Choose a tag to compare

@hadley hadley released this 19 Jan 15:40

Nested data frames

nest() and unnest() have been overhauled to support a useful way of structuring data frames: the nested data frame. In a grouped data frame, you have one row per observation, and additional metadata define the groups. In a nested data frame, you have one row per group, and the individual observations are stored in a column that is a list of data frames. This is a useful structure when you have lists of other objects (like models) with one element per group.

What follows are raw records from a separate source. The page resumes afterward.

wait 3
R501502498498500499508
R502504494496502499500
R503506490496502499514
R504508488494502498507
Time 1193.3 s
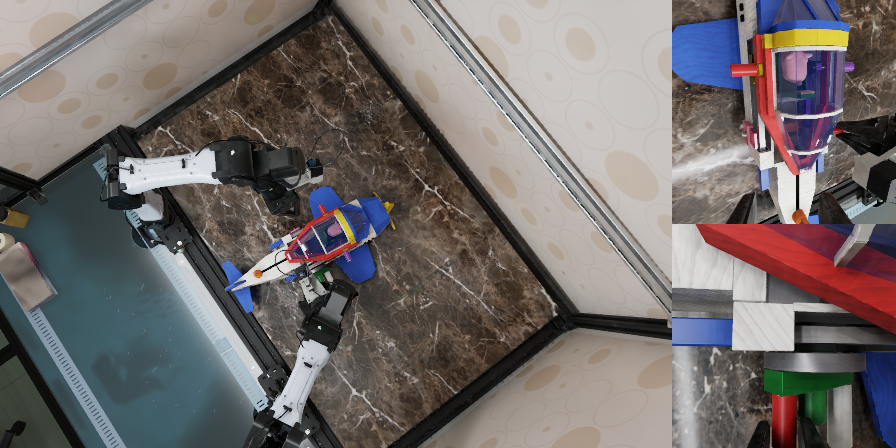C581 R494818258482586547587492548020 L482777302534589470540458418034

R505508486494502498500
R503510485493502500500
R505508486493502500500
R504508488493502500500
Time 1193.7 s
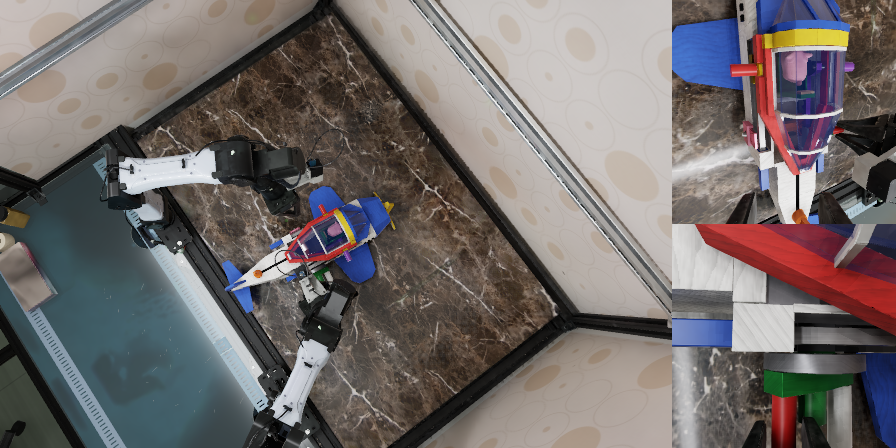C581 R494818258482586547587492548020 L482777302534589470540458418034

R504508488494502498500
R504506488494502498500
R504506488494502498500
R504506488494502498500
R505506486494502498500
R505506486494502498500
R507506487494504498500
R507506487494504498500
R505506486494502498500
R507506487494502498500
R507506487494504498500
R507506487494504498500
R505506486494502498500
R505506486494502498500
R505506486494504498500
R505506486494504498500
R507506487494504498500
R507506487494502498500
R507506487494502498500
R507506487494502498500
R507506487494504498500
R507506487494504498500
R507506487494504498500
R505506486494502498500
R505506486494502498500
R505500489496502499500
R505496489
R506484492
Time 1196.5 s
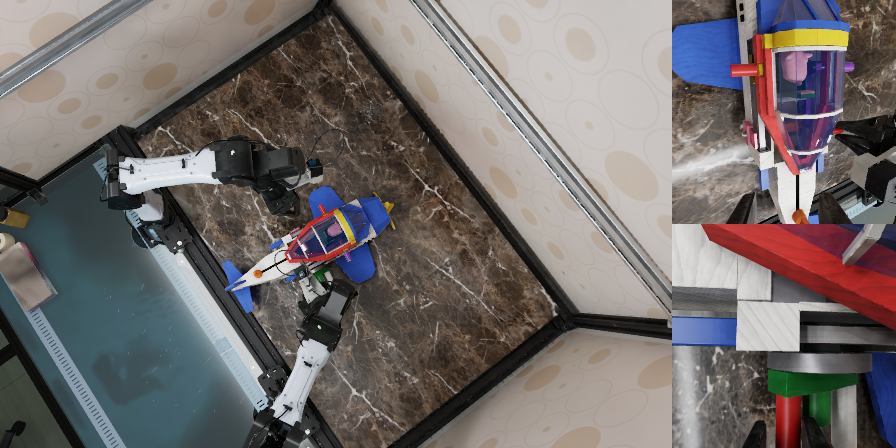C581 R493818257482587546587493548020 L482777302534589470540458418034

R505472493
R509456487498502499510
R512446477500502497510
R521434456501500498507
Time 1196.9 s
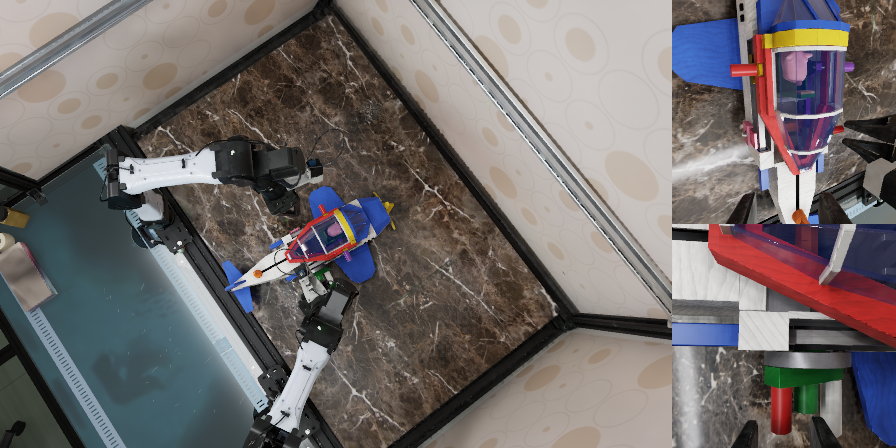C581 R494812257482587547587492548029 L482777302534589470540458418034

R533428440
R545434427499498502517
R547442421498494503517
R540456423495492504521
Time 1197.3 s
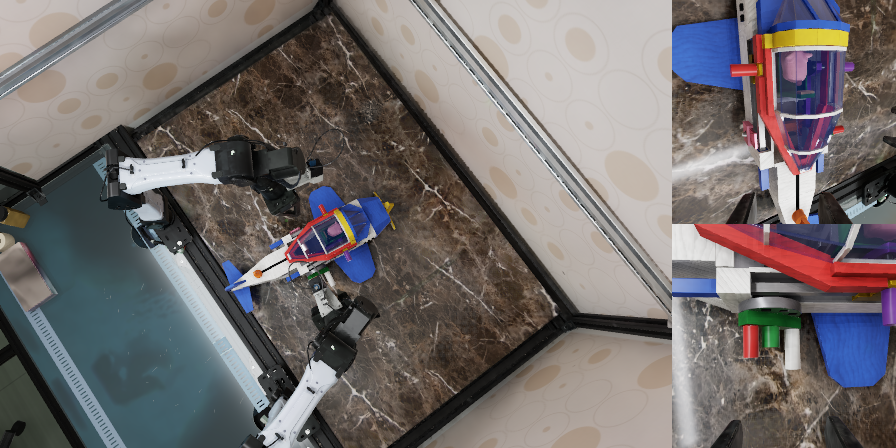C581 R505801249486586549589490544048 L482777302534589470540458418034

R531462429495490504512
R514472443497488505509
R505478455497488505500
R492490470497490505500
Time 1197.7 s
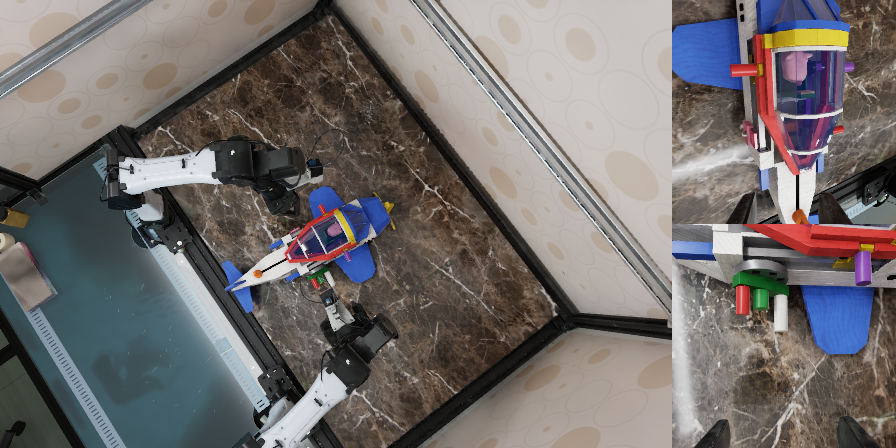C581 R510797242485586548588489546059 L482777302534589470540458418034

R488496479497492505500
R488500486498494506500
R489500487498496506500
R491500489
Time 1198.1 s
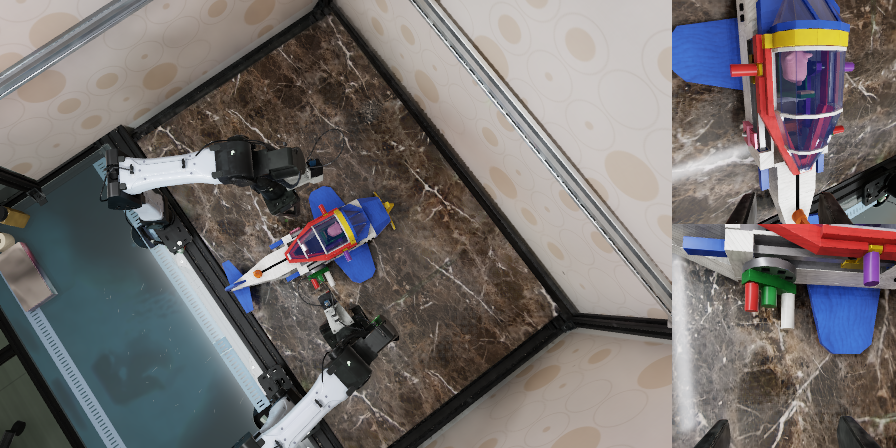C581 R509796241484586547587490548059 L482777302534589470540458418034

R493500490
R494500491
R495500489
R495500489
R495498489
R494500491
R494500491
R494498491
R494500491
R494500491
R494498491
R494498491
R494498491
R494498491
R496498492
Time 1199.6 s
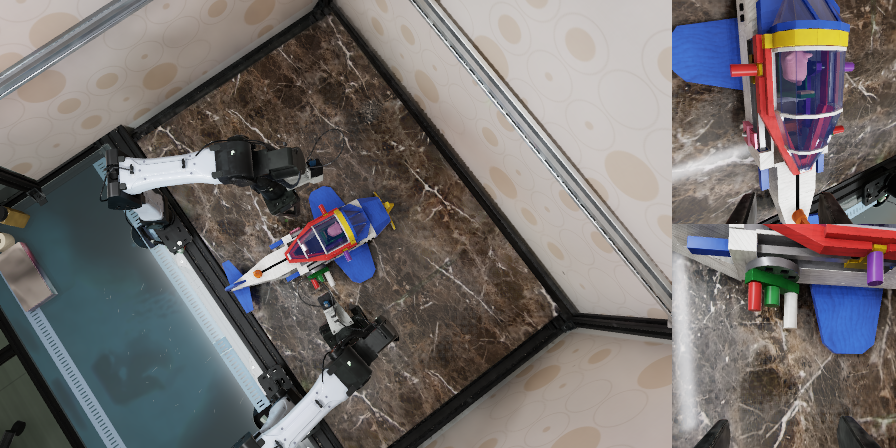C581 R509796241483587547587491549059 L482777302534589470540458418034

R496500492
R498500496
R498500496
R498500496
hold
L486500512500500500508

  • nest() now produces a single list of data frames called "data" rather
    than a list column for each variable. Nesting variables are not included
    in nested data frames. It also works with grouped data frames made
    by dplyr::group_by(). You can override the default column name with .key.
  • unnest() gains a .drop argument which controls what happens to
    other list columns. By default, they're kept if the output doesn't require
    row duplication; otherwise they're dropped.
  • unnest() now has mutate() semantics for ... - this allows you to
    unnest transformed columns more easily. (Previously it used select semantics).

Expanding

  • expand() once again allows you to evaluate arbitrary expressions like
    full_seq(year). If you were previously using c() to created nested
    combinations, you'll now need to use nesting() (#85, #121).
  • nesting() and crossing() allow you to create nested and crossed data
    frames from individual vectors. crossing() is similar to
    base::expand.grid()
  • full_seq(x, period) creates the full sequence of values from min(x) to
    max(x) every period values.

Minor bug fixes and improvements

  • fill() fills in NULLs in list-columns.
  • fill() gains a direction argument so that it can fill either upwards or
    downwards (#114).
  • gather() now stores the key column as character, by default. To revert to
    the previous behaviour of using a factor (which allows you to preserve the
    ordering of the columns), use key_factor = TRUE (#96).
  • All tidyr verbs do the right thing for grouped data frames created by
    group_by() (#122, #129, #81).
  • seq_range() has been removed. It was never used or announced.
  • spread() once again creates columns of mixed type when convert = TRUE
    (#118, @jennybc). spread() with drop = FALSE handles zero-length
    factors (#56). spread()ing a data frame with only key and value columns
    creates a one row output (#41).
  • unite() now removes old columns before adding new (#89, @krlmlr).
  • separate() now warns if defunct ... argument is used (#151, @krlmlr).